Item interactions dataset schema requirements (custom)
An Item interactions dataset stores historical and real-time data from interactions between users and items in your catalog. For information on the types of interactions data Amazon Personalize can use, see Item interaction data.
The data you provide for each interaction must match your schema. Depending on your schema, interaction metadata can include empty/null values. At minimum, you must provide the following for each interaction:
-
User ID
-
Item ID
-
Timestamp (in Unix epoch time format)
You are free to add additional fields depending on your use case and your data. As long as the fields aren't listed as required or reserved, and the data types are listed in Schema data types, the field names and data types are up to you.

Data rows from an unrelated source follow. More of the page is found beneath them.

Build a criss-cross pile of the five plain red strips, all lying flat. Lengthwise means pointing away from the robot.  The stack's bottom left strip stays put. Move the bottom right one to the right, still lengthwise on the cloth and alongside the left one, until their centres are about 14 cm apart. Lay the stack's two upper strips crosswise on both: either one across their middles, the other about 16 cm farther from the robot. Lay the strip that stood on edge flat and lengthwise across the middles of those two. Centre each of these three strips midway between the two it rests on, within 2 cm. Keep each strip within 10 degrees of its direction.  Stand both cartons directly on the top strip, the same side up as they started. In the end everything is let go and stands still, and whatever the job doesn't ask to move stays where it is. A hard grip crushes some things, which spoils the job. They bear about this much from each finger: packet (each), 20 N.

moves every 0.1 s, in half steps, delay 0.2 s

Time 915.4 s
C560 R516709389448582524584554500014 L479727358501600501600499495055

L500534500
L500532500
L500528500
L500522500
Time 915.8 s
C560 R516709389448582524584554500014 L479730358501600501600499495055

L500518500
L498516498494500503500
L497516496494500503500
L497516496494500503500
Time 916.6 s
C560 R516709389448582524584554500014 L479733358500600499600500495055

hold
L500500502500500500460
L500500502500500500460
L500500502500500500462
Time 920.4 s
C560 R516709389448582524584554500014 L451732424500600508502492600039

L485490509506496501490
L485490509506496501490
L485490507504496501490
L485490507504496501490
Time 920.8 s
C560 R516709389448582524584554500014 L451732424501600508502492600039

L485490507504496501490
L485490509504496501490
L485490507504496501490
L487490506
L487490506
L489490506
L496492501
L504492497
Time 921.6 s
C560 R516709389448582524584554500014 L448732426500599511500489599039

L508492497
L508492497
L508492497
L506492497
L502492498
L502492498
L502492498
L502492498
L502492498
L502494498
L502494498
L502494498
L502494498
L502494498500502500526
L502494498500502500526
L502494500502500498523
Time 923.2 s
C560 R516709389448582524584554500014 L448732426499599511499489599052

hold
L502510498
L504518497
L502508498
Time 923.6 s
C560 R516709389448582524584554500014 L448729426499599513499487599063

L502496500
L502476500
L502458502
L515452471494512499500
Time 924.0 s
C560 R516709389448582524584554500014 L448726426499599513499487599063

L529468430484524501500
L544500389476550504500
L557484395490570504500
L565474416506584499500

The maximum total number of optional metadata fields you can add to an Item interactions dataset, combined with total number of distinct event types in your Item interaction data, is 10. The metadata fields included in this count are EVENT_TYPE, EVENT_VALUE fields along with any custom metadata fields you add to your schema. The maximum number of metadata fields excluding reserved fields, such as IMPRESSION, is 5. Categorical values can have at most 1000 characters. If you have an interaction with a categorical value with more than 1000, your dataset import job will fail.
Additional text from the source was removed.